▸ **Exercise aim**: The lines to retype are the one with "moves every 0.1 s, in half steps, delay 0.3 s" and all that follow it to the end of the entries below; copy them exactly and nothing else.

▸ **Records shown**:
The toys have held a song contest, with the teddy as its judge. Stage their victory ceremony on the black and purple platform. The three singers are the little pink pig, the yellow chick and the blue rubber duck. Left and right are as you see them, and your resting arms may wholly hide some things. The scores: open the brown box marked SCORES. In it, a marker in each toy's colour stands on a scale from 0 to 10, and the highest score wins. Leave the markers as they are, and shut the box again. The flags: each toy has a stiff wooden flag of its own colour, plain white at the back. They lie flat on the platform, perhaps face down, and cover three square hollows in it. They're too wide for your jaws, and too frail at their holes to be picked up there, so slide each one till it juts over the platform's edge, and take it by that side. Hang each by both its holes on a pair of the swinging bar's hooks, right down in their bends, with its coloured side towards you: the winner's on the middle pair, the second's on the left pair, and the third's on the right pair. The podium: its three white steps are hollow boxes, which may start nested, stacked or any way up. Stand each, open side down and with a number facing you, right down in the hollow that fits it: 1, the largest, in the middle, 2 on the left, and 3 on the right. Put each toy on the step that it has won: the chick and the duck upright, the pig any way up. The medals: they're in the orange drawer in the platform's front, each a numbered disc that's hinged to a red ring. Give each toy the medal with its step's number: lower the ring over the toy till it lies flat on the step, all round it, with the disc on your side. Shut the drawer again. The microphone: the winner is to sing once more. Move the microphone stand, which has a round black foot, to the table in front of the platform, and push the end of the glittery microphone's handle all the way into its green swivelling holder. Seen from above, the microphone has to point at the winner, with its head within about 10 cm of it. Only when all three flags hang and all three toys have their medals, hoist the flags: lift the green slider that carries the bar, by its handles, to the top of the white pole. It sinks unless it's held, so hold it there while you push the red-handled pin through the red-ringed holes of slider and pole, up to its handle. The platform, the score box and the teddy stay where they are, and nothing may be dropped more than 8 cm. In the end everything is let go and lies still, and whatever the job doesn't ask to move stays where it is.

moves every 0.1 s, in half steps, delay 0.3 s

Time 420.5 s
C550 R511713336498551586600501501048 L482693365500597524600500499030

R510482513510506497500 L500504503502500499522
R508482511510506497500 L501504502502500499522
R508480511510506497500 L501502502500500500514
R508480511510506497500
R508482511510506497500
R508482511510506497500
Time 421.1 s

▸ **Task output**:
moves every 0.1 s, in half steps, delay 0.3 s

Time 420.5 s
C550 R511713336498551586600501501048 L482693365500597524600500499030

R510482513510506497500 L500504503502500499522
R508482511510506497500 L501504502502500499522
R508480511510506497500 L501502502500500500514
R508480511510506497500
R508482511510506497500
R508482511510506497500
Time 421.1 s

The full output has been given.